I shift my nose out of the rug and look at my friend, who is—as always—sitting at her computer, working. Today, blessedly, it’s girlie time. No Mars on the couch behind her, throwing his cards at who knows what. “I do not understand the problem.”
“I do not want to wear a veil.” Her clicking fingers fly across her keyboard.
Sitting up, I lift the phone and scoot in—problem solver extraordinaire. “Have you communicated that to him?”
“Yes.”
I gasp, letting my eyes widen. “And he got upset? Is that why he’s not here today?”
Ceres arches a brow at me, then she says plainly, “No? He’s not here because it’s Tuesday.”
Tuesday? “Yes? And?”
“Tuesday is meeting day. He’s with Jove.”
Ah, yes, of course. How silly of me. Tuesday is always meeting day.
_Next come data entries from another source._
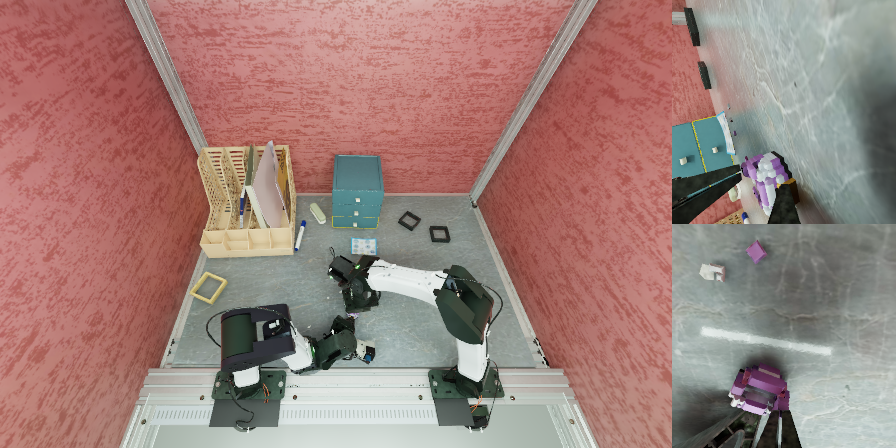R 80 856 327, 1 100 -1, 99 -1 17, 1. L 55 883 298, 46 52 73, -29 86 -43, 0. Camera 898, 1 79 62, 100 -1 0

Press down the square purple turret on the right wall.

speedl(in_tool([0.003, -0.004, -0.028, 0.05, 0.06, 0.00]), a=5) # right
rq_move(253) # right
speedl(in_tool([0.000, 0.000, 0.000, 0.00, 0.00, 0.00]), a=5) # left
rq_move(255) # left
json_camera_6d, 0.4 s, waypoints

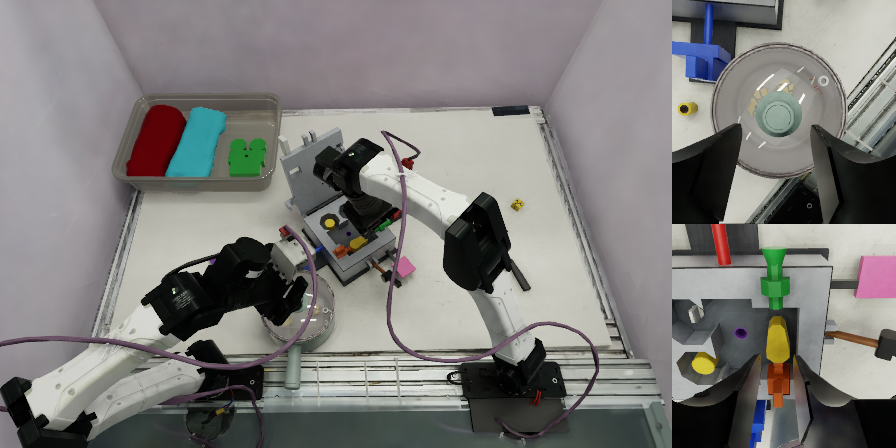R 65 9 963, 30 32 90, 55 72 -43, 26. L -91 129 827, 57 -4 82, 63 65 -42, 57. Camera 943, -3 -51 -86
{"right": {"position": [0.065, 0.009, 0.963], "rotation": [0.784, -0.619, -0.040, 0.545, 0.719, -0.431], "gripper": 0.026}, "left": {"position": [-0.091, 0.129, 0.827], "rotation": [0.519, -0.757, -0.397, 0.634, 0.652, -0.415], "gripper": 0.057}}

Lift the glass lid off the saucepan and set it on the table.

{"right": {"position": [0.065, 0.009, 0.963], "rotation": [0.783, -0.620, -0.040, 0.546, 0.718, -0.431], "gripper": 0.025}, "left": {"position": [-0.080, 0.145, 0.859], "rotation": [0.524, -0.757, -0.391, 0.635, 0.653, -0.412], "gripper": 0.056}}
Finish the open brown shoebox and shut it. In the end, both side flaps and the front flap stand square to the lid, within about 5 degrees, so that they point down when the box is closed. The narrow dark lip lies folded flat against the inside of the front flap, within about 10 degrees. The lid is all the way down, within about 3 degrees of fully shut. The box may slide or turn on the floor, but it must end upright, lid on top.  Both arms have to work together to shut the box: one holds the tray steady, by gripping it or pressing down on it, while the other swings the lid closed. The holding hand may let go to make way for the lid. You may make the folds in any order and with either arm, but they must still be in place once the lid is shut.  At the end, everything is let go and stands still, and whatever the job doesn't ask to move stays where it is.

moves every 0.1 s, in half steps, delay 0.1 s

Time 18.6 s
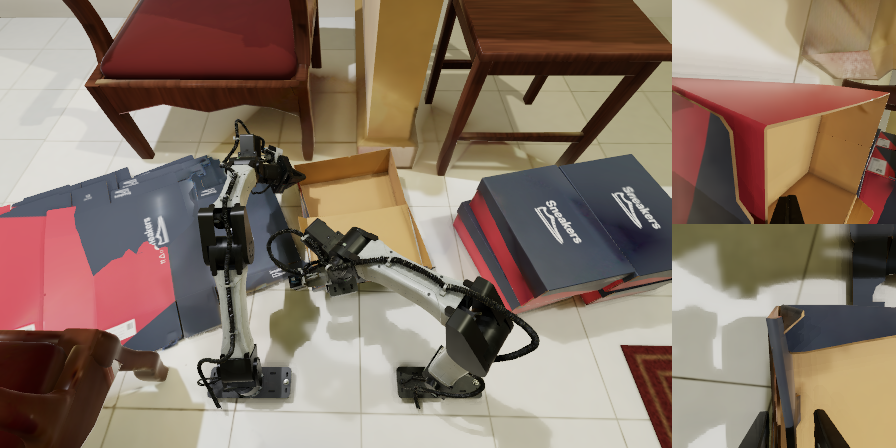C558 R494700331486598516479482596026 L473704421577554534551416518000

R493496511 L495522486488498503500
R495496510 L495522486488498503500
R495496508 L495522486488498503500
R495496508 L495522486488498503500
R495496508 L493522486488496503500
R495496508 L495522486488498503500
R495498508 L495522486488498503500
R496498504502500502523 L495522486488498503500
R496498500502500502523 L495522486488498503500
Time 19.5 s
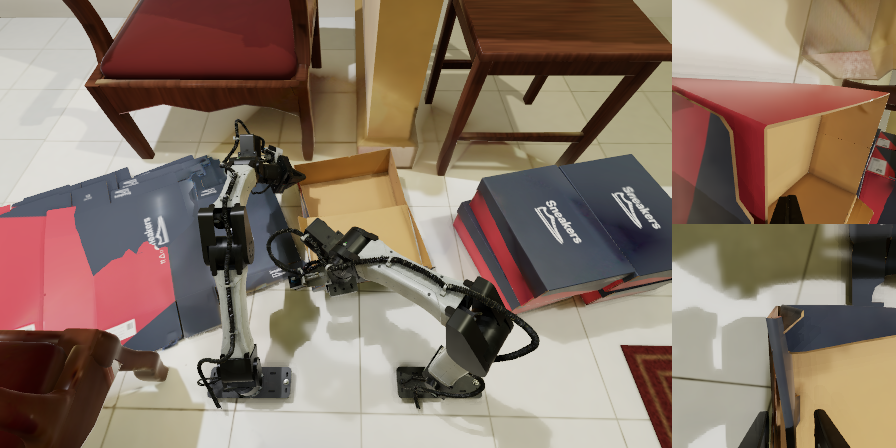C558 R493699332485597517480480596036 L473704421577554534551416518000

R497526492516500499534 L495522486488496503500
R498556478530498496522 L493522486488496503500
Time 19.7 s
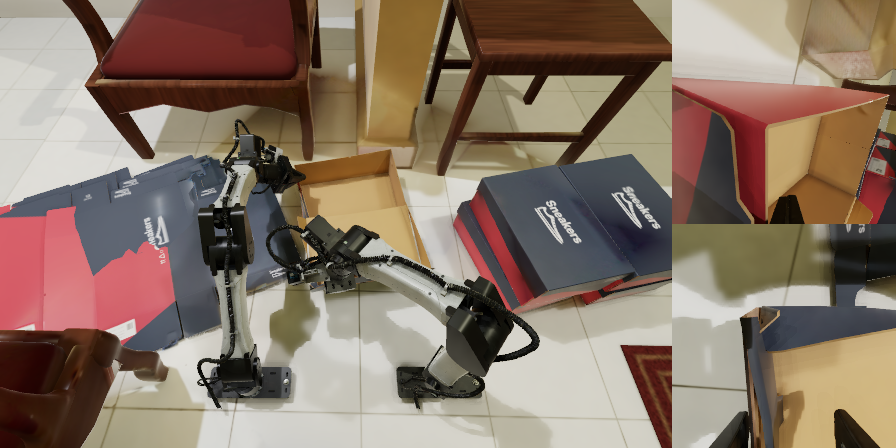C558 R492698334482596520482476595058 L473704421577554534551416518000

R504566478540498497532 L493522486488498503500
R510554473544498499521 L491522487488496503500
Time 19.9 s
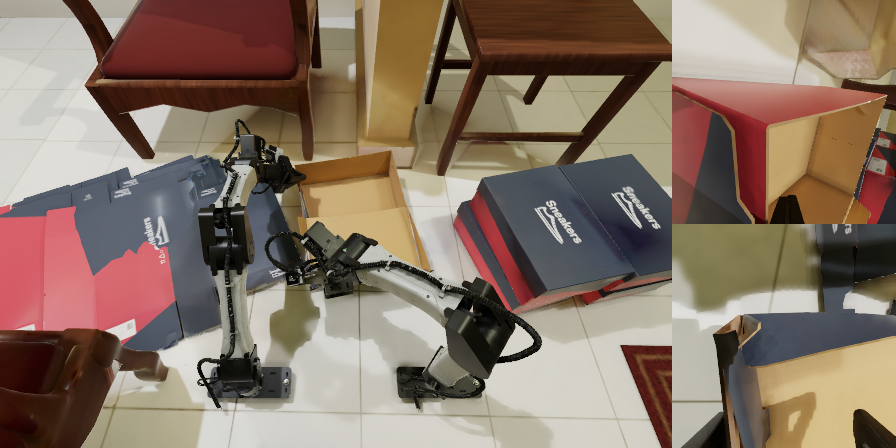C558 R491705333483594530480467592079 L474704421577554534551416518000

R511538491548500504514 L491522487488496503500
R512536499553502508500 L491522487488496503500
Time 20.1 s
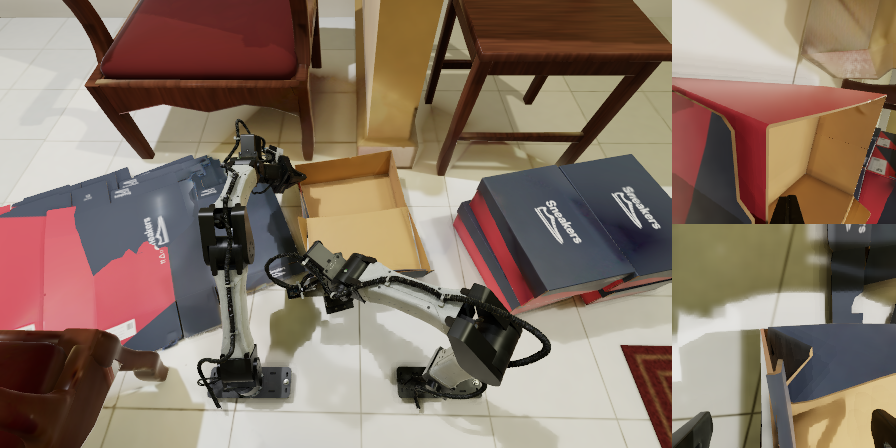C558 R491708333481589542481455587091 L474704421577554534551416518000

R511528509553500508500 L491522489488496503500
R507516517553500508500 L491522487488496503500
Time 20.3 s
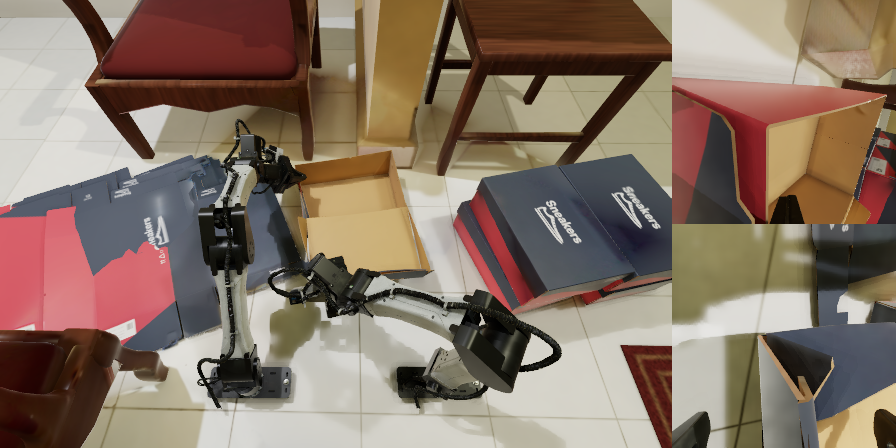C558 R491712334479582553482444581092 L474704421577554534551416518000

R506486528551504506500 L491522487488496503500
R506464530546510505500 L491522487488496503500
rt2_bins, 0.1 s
I know this. Just like I know the third Saturday of every month is shopping day.
Ceres spares very little information about herself, but what I have managed to glean during our beautiful three-year friendship, I cannot help but cling to.
As it stands, Ceres is the first person in my entire life who has both not grown to hate me and who I have been able to keep secret from my parents.
She lets me be me . And now she has a problem…
I think. I press, “So…he didn’t get upset when you told him you didn’t want to wear a veil for your wedding? ”
“Mars only gets upset at baddies. There’s no reason for him to ever be upset with me.” She smiles. “I’m a good girl.”
Uh-huh. “So, what’s the problem?”
Her attention flicks off her computer screen and finds me. “Oh, there isn’t one. I just said the first thing I could think of that resembled the most dissonance I have experienced in roughly three years.”